J'avance, avec de l'ombre sur les épaules. ( André Du Bouchet)

lundi 22 décembre 2025

Ricochets/ Année 2/ Semaine 51

 


1/ Sans doute est-ce ma phrase préférée de Georges Perec : Vivre, c'est passer d'un espace à l'autre, en essayant le plus possible de ne pas se cogner. La retrouver au hasard des errances numériques* me dit que je ne suis pas la seule à tenter d’éviter de me heurter aux murs qui jalonnent nos vies et d’arriver à progresser entre les différents écueils qui nous guettent au long des existences..

2/ Quand on se tient aux périphéries des mondes qui nous cernent, notre regard n’est balayé que par un vent de froideur. On fixe de loin ce qui remonte jusqu’aux bordures des lieux habités par le commun des mortels et on laisse monter en soi des pensées d’ordre général, vierges de toute densité, de toute profondeur et on ne prononce que des phrases froides sans aucun intérêt. Des phrases droites, sèches.

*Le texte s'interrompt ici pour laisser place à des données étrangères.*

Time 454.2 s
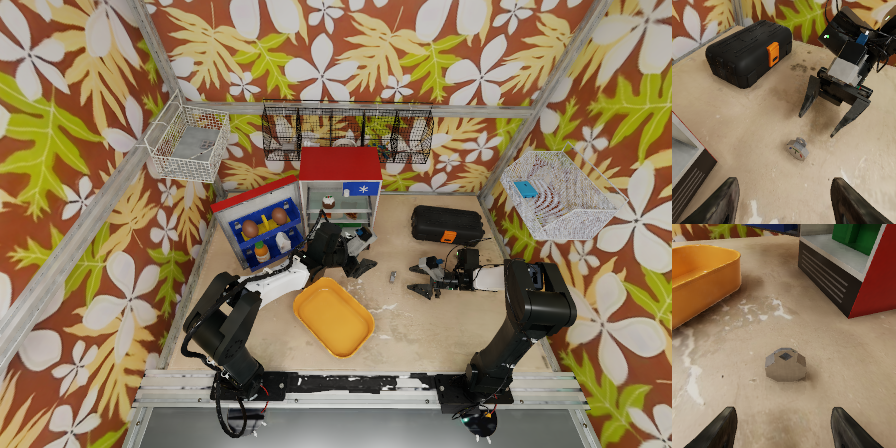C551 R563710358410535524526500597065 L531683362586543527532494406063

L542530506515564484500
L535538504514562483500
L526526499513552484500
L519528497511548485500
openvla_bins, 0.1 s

3/ La mémoire fragmentée du temps où on a appris à lire, et à écrire. J’ai le souvenir de l’apprentissage de l’écriture, et de mes doigts tachés d’encre par la tentative de formation des lettres à la plume trempée dans l’encrier du bureau de l’école, mais je n’ai pas celui de la lecture comme si j’avais toujours su déchiffrer les mots qui s’affichaient devant mes yeux. La lecture c’est ma mère.

4/ Des fragments de langue venue de l’enfance reviennent parfois entre nos lèvres, comme si l’on se mettait à parler dans une langue étrangère qui transiterait quelques instants par le biais de notre corps. De par leur sonorité lointaine les mots ont alors une manière bien à eux de résonner comme s’ils émergeaient d’une grotte sombre et se heurtaient aux parois de pierre. Peut-être même espèrent-ils un écho ou une réponse.

5/ Il y a des jours où les échos de la vie d’avant surgissent avec la sonorité d’un appel lancé au-dessus d’un puits. Un vase que l’on renverse et qui déverse sur le parquet son contenu de cailloux blancs, de petits morceaux, d’écorces rouges, de pommes de pin, d’une fleur blanche en papier : le dernier cadeau offert à quelqu’un qui n’est plus et que l’on conserve depuis bientôt dix-huit ans.

6/ Le début d’un chemin a toujours de la joie en lui. Il est empli d’un bruissement de désir, strié d’une sorte de naïveté que l’on souhaiterait bien conserver tout au long. Laisser ce courant porteur d’envie nous envahir là sur le seuil d’un devenir, irrigué d’imperceptibles pensées qui vont nous soutenir, nous guider dans la marche, nous éviter les écueils probables et nécessaires. Avancer pas à pas sans se soucier.

7/ Image en tête qui s’incruste sans savoir pourquoi d’une pierre plate lancée comme pour faire des ricochets en direction de son passé. Sur quel évènement, quel moment clé de l’avant de soi heurterait-elle et réveillerait ainsi dans les fibres du corps les sensations ressenties alors ? Et de rebond en rebond ferait-elle renaître tous les soi qui nous ont constitués et ont fait ce que nous sommes en ce jour.